Generalized Anxiety Disorder (GAD), Acute Stress Disorder (ASD) and Social Anxiety Disorder (SAD) are among the most common anxiety disorders (Bandelow, Michaelis, & Wedekind, 2017). GAD is characterized by prolonged worrying about a number of things (such as work, family, money, and health, among others). It may result from over-activity of parts of the brain that regulate behavior and emotions, imbalance of serotonin and noradrenaline (responsible for mood regulation), inherited genes, and past traumatic experience or alcohol/drug use.

On the other hand, SAD is indicated by severe fear, shyness and discomfort while in social settings. The disorder can be inherited or learned, through unpleasant social experience. As for the diagnosis of ASD, Meiser-Stedman et al. (2017) indicated the need to identify at least nine of the stipulated symptoms. The symptoms categories consist of bad mood, intrusion, evasion, isolation, and arousal. ASD develops after a person witnesses a situation that is either life-threatening or perceived to be so.   

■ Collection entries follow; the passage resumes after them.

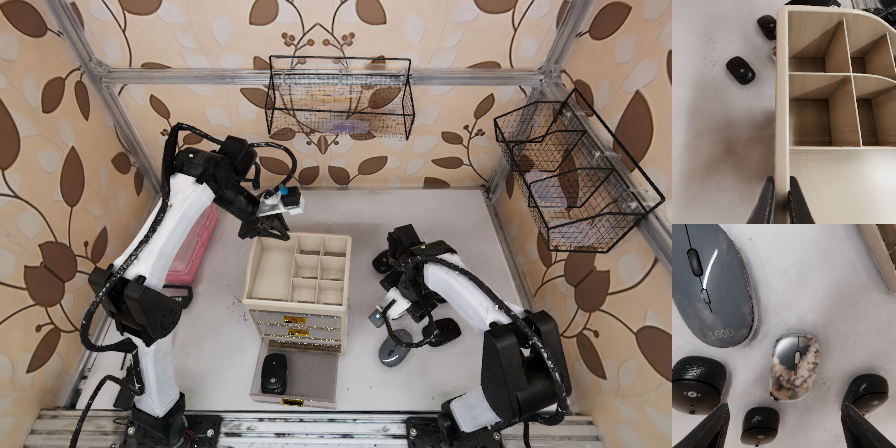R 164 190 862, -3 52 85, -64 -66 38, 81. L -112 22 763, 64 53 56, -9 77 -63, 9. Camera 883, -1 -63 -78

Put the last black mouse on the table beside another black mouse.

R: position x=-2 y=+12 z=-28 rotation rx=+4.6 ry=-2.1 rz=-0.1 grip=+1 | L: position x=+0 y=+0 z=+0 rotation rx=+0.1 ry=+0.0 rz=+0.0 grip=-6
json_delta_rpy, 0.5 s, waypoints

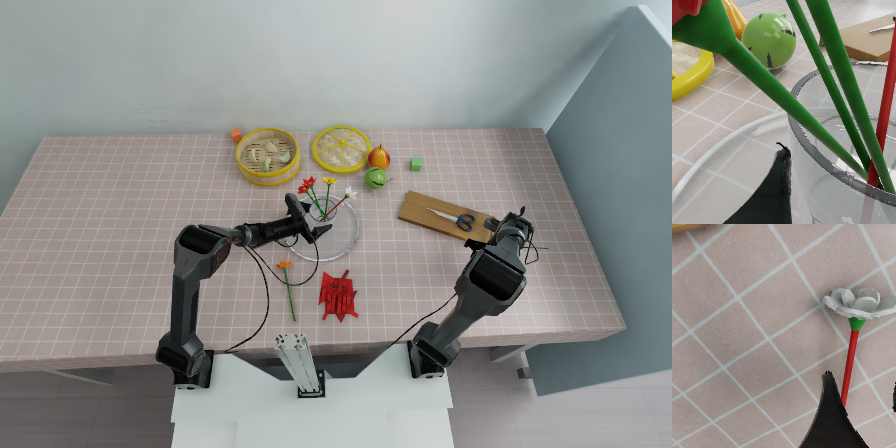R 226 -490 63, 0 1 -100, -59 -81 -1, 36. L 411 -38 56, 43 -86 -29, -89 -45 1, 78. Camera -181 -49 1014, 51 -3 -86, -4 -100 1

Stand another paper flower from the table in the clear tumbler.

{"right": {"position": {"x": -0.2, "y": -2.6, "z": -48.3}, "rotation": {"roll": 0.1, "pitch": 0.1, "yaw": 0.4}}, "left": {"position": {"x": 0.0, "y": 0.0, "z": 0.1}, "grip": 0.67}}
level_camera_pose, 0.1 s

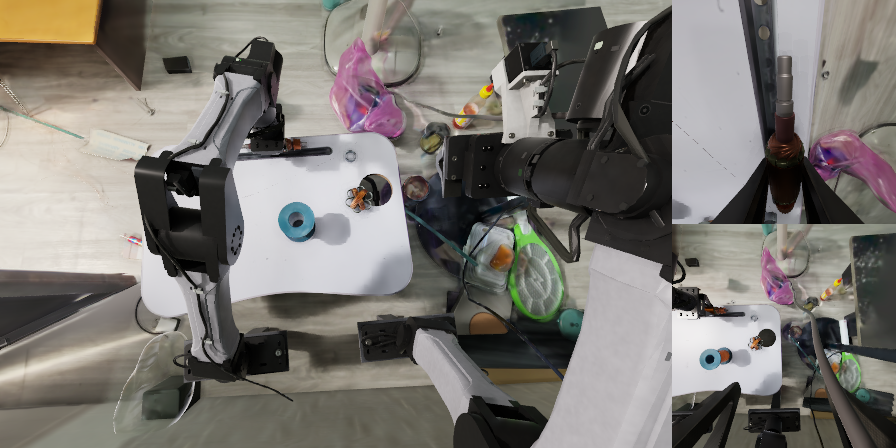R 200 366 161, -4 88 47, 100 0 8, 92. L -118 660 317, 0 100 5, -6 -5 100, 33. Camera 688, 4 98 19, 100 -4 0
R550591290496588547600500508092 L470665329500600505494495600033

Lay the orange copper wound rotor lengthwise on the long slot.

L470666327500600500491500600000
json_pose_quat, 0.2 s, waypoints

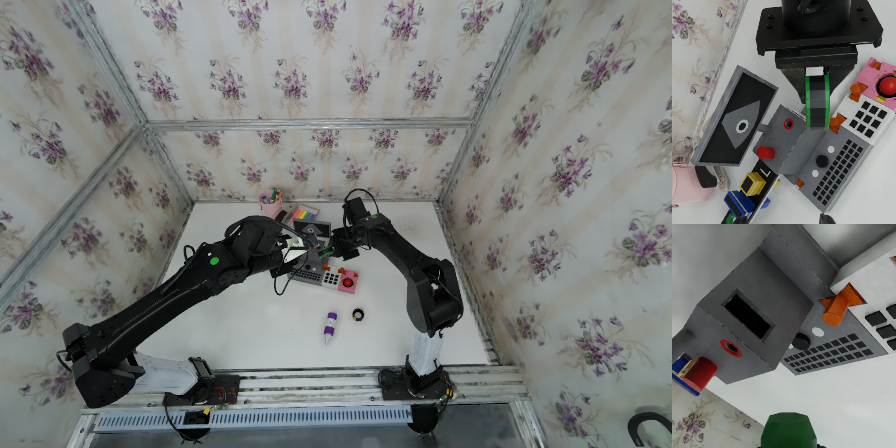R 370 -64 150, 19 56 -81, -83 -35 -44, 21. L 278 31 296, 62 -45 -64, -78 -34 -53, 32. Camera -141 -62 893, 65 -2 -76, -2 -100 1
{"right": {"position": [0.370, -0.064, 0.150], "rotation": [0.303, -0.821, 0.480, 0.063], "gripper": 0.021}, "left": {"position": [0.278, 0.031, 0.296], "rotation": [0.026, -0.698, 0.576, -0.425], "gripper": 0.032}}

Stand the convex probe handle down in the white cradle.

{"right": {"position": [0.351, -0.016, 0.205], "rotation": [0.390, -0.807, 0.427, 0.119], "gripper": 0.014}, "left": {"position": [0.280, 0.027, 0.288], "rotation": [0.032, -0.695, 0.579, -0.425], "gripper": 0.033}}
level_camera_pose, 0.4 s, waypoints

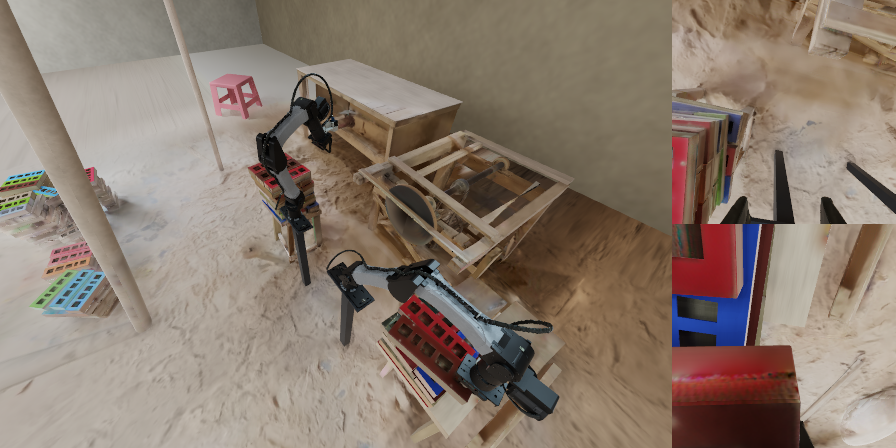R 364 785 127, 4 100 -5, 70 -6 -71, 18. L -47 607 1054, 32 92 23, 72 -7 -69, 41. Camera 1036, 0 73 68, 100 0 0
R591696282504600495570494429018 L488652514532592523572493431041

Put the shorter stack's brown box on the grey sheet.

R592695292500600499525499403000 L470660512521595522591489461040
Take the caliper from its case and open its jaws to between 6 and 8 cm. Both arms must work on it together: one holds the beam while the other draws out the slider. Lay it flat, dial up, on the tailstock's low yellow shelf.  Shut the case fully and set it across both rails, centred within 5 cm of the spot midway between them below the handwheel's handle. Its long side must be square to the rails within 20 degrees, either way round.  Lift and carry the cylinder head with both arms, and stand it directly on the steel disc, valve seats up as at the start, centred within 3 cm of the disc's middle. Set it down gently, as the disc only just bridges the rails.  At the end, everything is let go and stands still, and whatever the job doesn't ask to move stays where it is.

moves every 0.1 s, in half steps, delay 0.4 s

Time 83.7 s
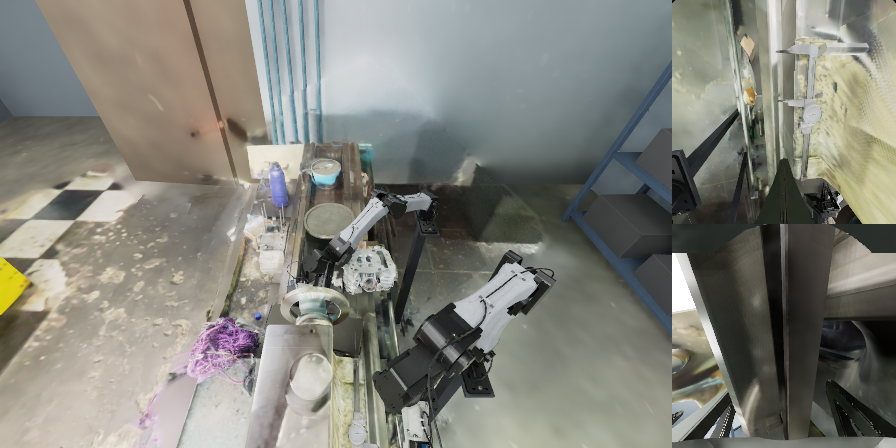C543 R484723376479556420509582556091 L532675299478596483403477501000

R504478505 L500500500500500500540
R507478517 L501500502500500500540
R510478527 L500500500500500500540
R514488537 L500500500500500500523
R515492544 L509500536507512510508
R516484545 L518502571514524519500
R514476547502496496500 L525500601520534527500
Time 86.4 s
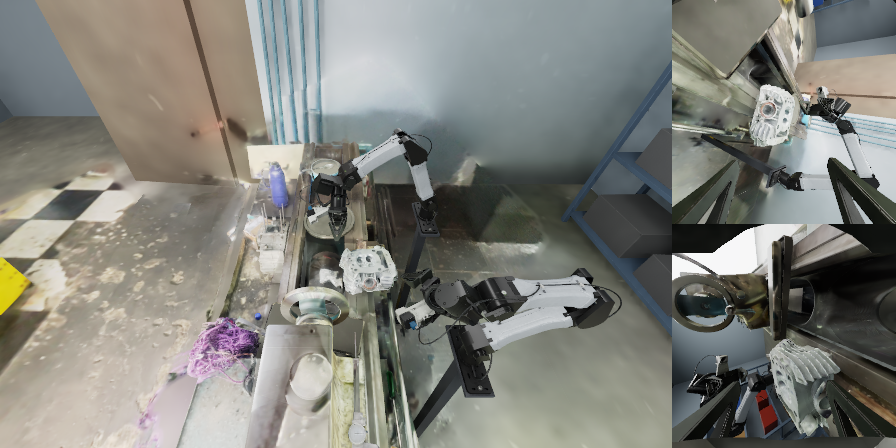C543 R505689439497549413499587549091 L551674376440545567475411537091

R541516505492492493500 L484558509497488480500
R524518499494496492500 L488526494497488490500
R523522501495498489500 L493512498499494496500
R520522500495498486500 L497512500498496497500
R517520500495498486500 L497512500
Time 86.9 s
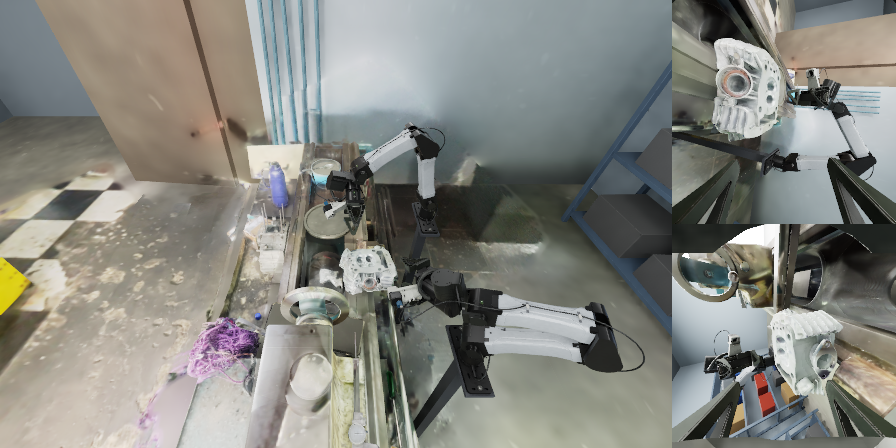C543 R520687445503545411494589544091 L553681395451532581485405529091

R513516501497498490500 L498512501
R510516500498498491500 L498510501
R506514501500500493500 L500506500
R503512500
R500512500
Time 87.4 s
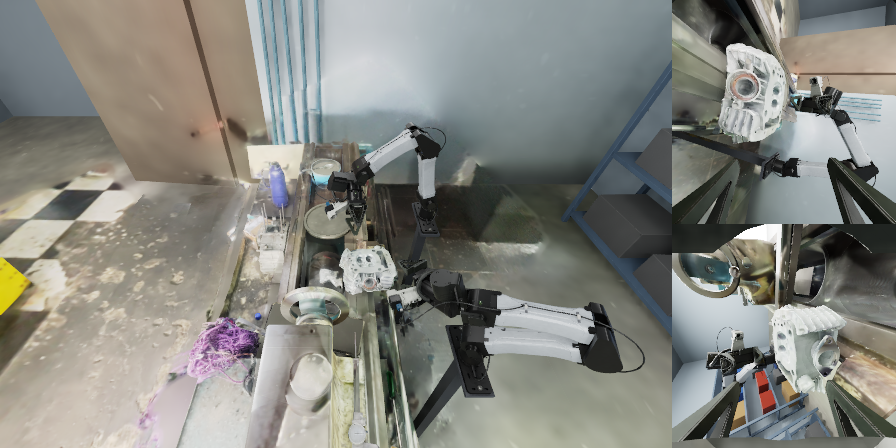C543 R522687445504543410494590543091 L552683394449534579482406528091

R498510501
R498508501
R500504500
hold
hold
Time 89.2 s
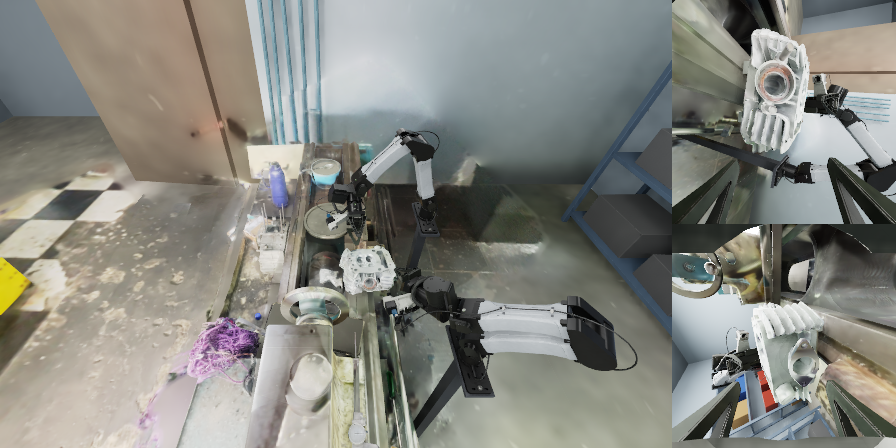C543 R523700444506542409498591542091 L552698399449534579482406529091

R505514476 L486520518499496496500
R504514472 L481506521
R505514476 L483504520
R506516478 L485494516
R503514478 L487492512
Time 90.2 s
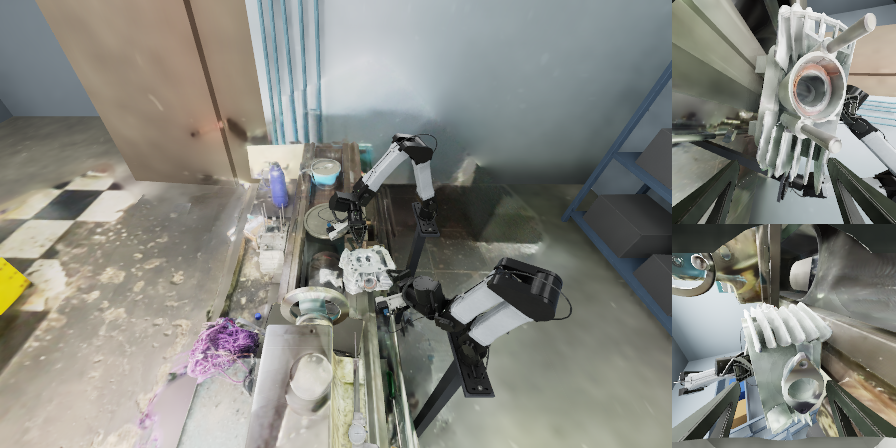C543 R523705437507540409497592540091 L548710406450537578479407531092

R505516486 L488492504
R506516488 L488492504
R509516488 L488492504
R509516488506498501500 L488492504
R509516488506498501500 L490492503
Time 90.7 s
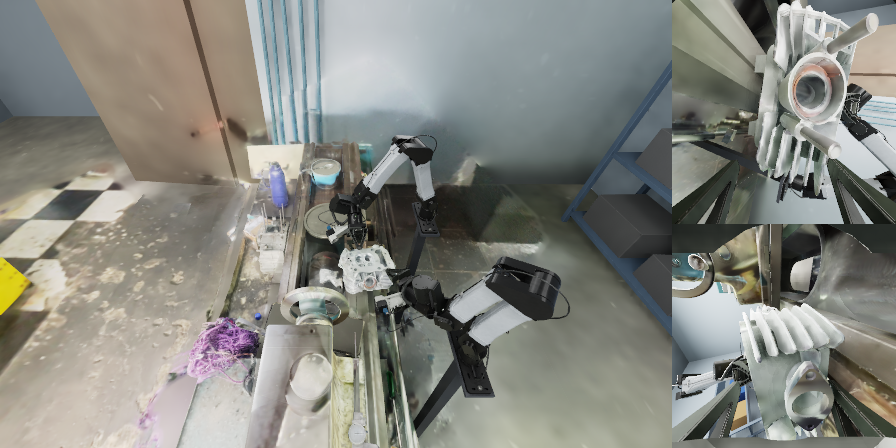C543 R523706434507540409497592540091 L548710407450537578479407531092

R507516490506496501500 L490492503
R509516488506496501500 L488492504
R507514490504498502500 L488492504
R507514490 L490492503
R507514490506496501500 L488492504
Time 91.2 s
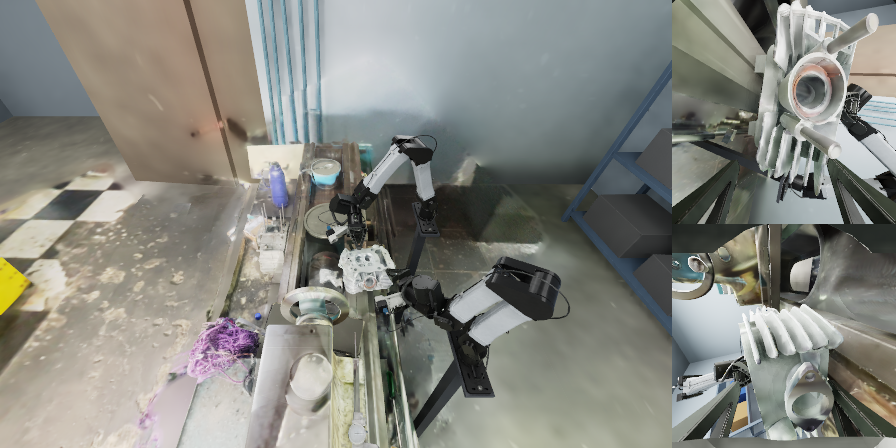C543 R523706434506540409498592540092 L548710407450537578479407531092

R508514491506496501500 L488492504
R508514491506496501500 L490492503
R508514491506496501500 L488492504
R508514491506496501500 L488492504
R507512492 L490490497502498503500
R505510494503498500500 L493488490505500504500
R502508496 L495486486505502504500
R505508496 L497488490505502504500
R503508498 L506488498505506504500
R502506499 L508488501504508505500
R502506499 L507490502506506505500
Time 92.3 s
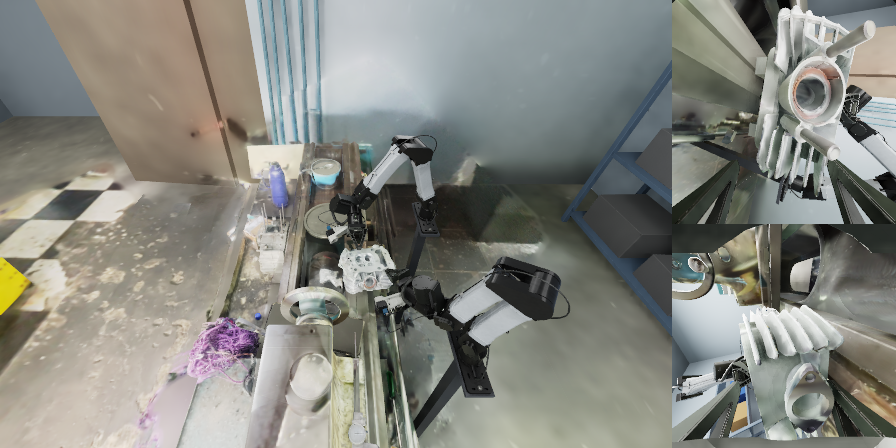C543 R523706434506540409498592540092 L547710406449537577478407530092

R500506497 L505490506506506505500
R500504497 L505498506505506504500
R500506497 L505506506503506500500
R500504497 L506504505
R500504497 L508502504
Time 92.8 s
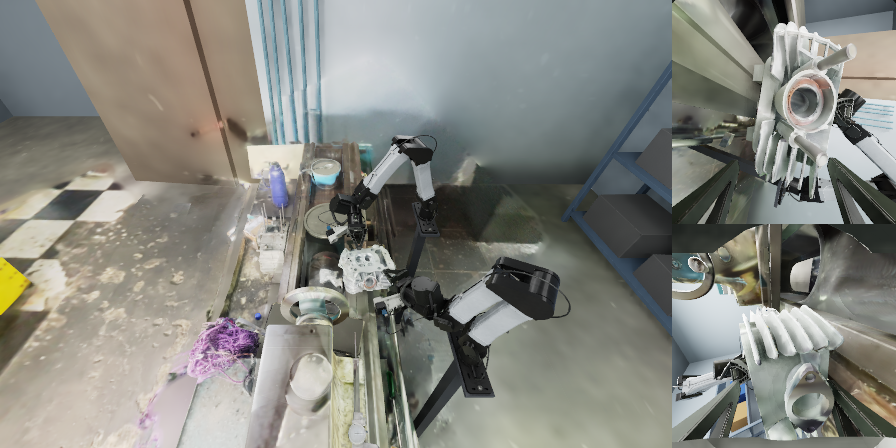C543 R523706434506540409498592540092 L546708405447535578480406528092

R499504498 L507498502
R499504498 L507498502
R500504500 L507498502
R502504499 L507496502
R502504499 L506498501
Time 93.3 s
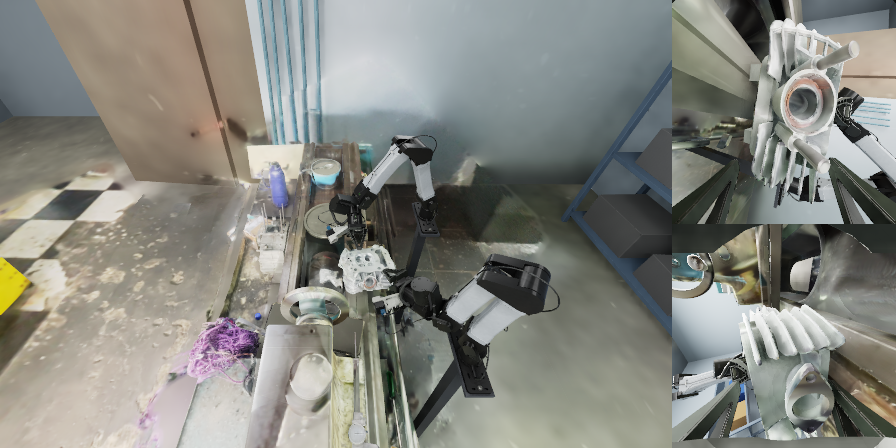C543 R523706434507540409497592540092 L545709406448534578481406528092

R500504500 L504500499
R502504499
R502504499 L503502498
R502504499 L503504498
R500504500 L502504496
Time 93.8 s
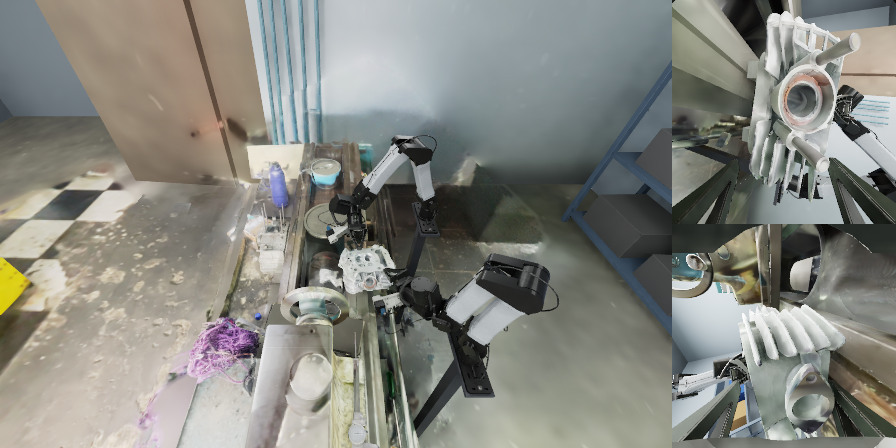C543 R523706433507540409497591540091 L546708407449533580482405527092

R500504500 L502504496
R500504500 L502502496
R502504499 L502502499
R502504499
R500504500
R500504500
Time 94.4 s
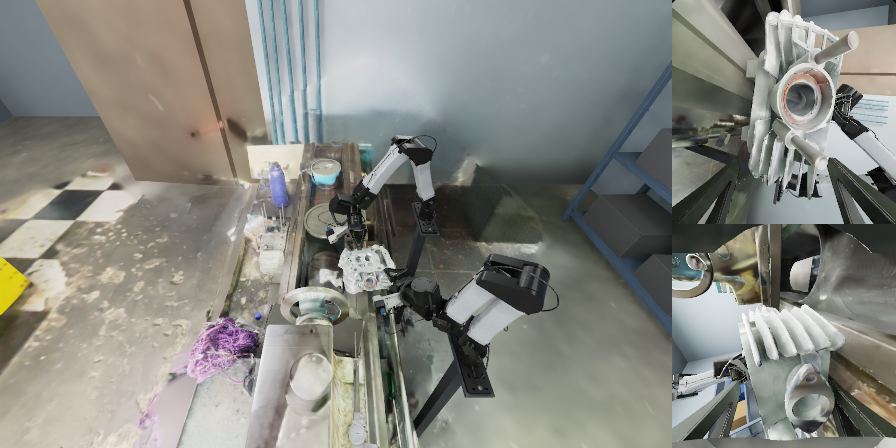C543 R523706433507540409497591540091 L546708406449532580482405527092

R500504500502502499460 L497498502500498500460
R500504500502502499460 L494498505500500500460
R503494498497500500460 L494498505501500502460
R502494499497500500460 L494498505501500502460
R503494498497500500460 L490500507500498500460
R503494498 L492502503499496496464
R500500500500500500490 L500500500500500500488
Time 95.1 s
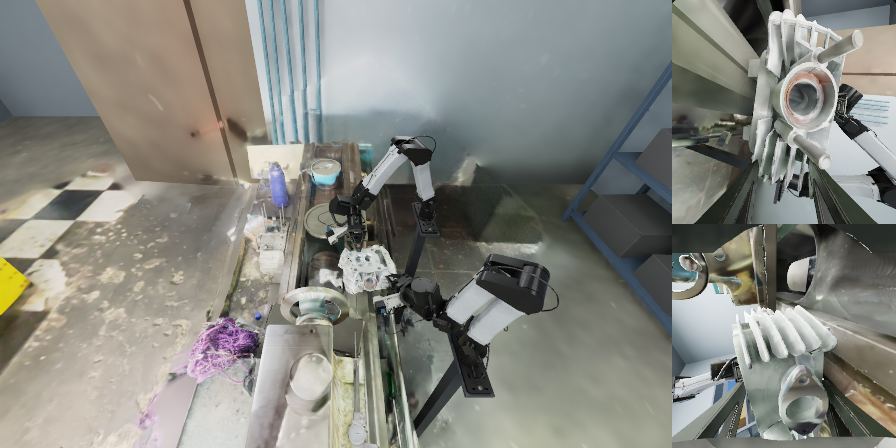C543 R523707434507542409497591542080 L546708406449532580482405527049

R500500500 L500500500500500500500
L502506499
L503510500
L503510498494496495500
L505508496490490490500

Pharmacological treatment options for anxiety disorders include drugs like selective serotonin reuptake inhibitors (SSRIs) and serotonin-norepinephrine reuptake inhibitors (SNRIs). Bandelow et al. (2017) explained that Benzodiazepines can be used, but not for long-term. Alternative medication include buspirone, pregabalin, moclobemide, and tricyclic antidepressants. Once the prescriptions are made, the medication should be taken for six months to one year. One non-pharmacological treatments for ASD, GAD, and SAD is psychological counselling or psychotherapy. Bandelow et al. (2017) argued that cognitive behavioral therapy is a form of psychotherapy which enables anxiety disorder patients to recognize and transform their thoughts. The therapy also encourages development of skills for coping with the situations the patients worry about or fear. Regular physical exercises, self-help courses, and controlling alcohol or caffeine intake may also be useful.